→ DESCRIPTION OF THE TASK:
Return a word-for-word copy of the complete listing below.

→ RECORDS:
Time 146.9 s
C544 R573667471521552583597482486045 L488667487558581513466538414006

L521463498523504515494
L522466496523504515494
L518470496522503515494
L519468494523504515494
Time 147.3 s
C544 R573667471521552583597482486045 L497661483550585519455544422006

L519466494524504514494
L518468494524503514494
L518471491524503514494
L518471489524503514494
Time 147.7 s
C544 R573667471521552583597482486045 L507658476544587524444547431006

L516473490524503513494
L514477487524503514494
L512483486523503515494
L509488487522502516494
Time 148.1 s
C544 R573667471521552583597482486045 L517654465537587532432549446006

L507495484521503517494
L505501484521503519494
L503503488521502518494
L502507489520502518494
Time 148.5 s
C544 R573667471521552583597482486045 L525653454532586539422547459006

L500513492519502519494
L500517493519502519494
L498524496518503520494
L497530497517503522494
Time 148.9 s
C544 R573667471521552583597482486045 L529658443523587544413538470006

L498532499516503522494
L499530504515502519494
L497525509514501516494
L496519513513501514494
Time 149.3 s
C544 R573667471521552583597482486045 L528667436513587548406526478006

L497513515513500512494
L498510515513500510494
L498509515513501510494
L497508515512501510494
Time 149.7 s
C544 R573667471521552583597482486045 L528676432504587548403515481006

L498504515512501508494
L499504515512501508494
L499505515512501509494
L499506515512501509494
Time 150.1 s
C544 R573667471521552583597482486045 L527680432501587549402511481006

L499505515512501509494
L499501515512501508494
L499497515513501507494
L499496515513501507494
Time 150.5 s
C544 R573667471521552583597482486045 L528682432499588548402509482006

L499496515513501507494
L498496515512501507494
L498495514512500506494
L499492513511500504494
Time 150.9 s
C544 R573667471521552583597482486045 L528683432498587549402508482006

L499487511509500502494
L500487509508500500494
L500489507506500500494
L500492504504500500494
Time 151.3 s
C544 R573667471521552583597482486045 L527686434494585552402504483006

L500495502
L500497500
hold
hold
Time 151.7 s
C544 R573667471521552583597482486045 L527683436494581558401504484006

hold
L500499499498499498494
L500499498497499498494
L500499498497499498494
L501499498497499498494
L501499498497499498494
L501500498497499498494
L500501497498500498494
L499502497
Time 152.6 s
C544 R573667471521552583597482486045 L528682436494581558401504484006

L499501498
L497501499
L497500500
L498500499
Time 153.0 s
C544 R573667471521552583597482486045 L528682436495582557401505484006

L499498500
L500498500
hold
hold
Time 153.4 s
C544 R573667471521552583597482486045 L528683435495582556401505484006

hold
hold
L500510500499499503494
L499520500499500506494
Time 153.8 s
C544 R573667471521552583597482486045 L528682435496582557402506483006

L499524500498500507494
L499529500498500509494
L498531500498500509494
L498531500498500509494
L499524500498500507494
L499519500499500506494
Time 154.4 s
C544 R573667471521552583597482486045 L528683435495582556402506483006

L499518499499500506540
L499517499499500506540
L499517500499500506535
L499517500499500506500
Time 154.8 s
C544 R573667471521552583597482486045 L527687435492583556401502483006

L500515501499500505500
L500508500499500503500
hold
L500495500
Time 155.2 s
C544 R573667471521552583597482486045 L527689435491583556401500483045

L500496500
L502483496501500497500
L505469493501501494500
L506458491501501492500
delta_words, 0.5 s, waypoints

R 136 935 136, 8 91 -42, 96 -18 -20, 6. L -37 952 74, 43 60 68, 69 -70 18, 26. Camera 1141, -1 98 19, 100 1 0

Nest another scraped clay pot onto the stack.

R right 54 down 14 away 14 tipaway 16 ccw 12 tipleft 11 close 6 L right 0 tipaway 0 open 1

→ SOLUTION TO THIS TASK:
Time 146.9 s
C544 R573667471521552583597482486045 L488667487558581513466538414006

L521463498523504515494
L522466496523504515494
L518470496522503515494
L519468494523504515494
Time 147.3 s
C544 R573667471521552583597482486045 L497661483550585519455544422006

L519466494524504514494
L518468494524503514494
L518471491524503514494
L518471489524503514494
Time 147.7 s
C544 R573667471521552583597482486045 L507658476544587524444547431006

L516473490524503513494
L514477487524503514494
L512483486523503515494
L509488487522502516494
Time 148.1 s
C544 R573667471521552583597482486045 L517654465537587532432549446006

L507495484521503517494
L505501484521503519494
L503503488521502518494
L502507489520502518494
Time 148.5 s
C544 R573667471521552583597482486045 L525653454532586539422547459006

L500513492519502519494
L500517493519502519494
L498524496518503520494
L497530497517503522494
Time 148.9 s
C544 R573667471521552583597482486045 L529658443523587544413538470006

L498532499516503522494
L499530504515502519494
L497525509514501516494
L496519513513501514494
Time 149.3 s
C544 R573667471521552583597482486045 L528667436513587548406526478006

L497513515513500512494
L498510515513500510494
L498509515513501510494
L497508515512501510494
Time 149.7 s
C544 R573667471521552583597482486045 L528676432504587548403515481006

L498504515512501508494
L499504515512501508494
L499505515512501509494
L499506515512501509494
Time 150.1 s
C544 R573667471521552583597482486045 L527680432501587549402511481006

L499505515512501509494
L499501515512501508494
L499497515513501507494
L499496515513501507494
Time 150.5 s
C544 R573667471521552583597482486045 L528682432499588548402509482006

L499496515513501507494
L498496515512501507494
L498495514512500506494
L499492513511500504494
Time 150.9 s
C544 R573667471521552583597482486045 L528683432498587549402508482006

L499487511509500502494
L500487509508500500494
L500489507506500500494
L500492504504500500494
Time 151.3 s
C544 R573667471521552583597482486045 L527686434494585552402504483006

L500495502
L500497500
hold
hold
Time 151.7 s
C544 R573667471521552583597482486045 L527683436494581558401504484006

hold
L500499499498499498494
L500499498497499498494
L500499498497499498494
L501499498497499498494
L501499498497499498494
L501500498497499498494
L500501497498500498494
L499502497
Time 152.6 s
C544 R573667471521552583597482486045 L528682436494581558401504484006

L499501498
L497501499
L497500500
L498500499
Time 153.0 s
C544 R573667471521552583597482486045 L528682436495582557401505484006

L499498500
L500498500
hold
hold
Time 153.4 s
C544 R573667471521552583597482486045 L528683435495582556401505484006

hold
hold
L500510500499499503494
L499520500499500506494
Time 153.8 s
C544 R573667471521552583597482486045 L528682435496582557402506483006

L499524500498500507494
L499529500498500509494
L498531500498500509494
L498531500498500509494
L499524500498500507494
L499519500499500506494
Time 154.4 s
C544 R573667471521552583597482486045 L528683435495582556402506483006

L499518499499500506540
L499517499499500506540
L499517500499500506535
L499517500499500506500
Time 154.8 s
C544 R573667471521552583597482486045 L527687435492583556401502483006

L500515501499500505500
L500508500499500503500
hold
L500495500
Time 155.2 s
C544 R573667471521552583597482486045 L527689435491583556401500483045

L500496500
L502483496501500497500
L505469493501501494500
L506458491501501492500
delta_words, 0.5 s, waypoints

R 136 935 136, 8 91 -42, 96 -18 -20, 6. L -37 952 74, 43 60 68, 69 -70 18, 26. Camera 1141, -1 98 19, 100 1 0

Nest another scraped clay pot onto the stack.

R right 54 down 14 away 14 tipaway 16 ccw 12 tipleft 11 close 6 L right 0 tipaway 0 open 1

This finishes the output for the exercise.